Updated

It may sound like an upbeat outcome to a messy quarrel, but "reconciliation" is hardly a smooth political solution on Capitol Hill.

Reconciliation is a seldom-used and controversial tactic that allows bills to be passed in the Senate with only a simple majority of votes, and Democrats said this week they are considering it as part of a plan to push through their stalled health care reform legislation in the face of entrenched Republican opposition.

"I think a decision has just been made -- we're just going to go ahead" with a reconciliation bill, Sen. Tom Harkin, D-Iowa, told reporters on Friday.

So what is reconciliation and why has it been described as political dynamite?

Under reconciliation,, 51 senators can amend a bill, bypassing the need for a 60-vote majority to hold off Republican delaying tactics, in particular a filibuster. Debate is limited to a maximum of 20 hours.

But legislation passed by reconciliation can only affect budget revenue, government spending and taxes.

And given that it has the potential to diffuse one of the few weapons in the minority party's arsenal, it generally has been seen as a tactic of last resort.

House Minority Leader John Boehner, R-Ohio, and House Minority Whip Eric Cantor, R-Va., wrote to White House Chief of Staff Rahm Emanuel this week urging the administration to take reconciliation off the table as an "important show of good faith to Republicans and the American people."

"The existence of any kind of backroom health care deal among the White House and Democratic leaders would certainly make a mockery of the president's stated desire to have a 'bipartisan' and 'transparent' dialogue on this issue," Boehner, Cantor, and Pence wrote. "To ensure we can move forward in good faith, we ask that you publicly disavow these reports and assure the American people that Democratic leadership is not putting together any kind of backroom health care deal or plotting any kind of legislative trickery to pass it."

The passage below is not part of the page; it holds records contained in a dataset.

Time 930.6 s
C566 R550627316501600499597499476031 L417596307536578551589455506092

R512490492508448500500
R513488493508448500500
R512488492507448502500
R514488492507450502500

The tactic was created in 1974 to fast-track deficit-reduction efforts but has been used by both parties for a host of domestic initiatives, including COBRA, welfare reform, student aid reform, expanded Medicaid eligibility and increases in the earned income tax credit.

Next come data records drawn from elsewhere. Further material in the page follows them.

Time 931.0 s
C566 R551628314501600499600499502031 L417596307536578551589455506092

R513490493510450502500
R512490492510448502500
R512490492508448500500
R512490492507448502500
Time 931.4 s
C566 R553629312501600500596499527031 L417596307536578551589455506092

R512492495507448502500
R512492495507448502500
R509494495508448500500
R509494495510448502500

While Republicans are fiercely opposed to reconciliation, they used the tactic to push through former President Bush's massive tax cuts in 2001 and 2003 and to approve oil drilling in the Arctic National Wildlife Refuge.

Democrats increasingly have looked to reconciliation as viable option since Republican Scott Brown won a special election last month in Massachusetts to become the state's new U.S. senator, depriving Democrats of their 60-vote supermajority and sidelining the health care reform bills passed both the House and Senate late last year.

If Democrats decide to use reconciliation for health care, House Democrats first would have to hold their nose and approve a Senate bill that was passed Christmas Eve, sending it along on for President Obama to sign. Then the Senate would use reconciliation to make the changes that address some of the major substantive concerns that have been raised.

Senate Democratic leaders prefer not to go the reconciliation route. Moderate Democrats are resistant, and Republicans are urged Democrats to abandon the idea.

But some Democrats believe the threat of reconciliation will be an effective negotiating tool going into the bipartisan health care reform summit scheduled for later this month.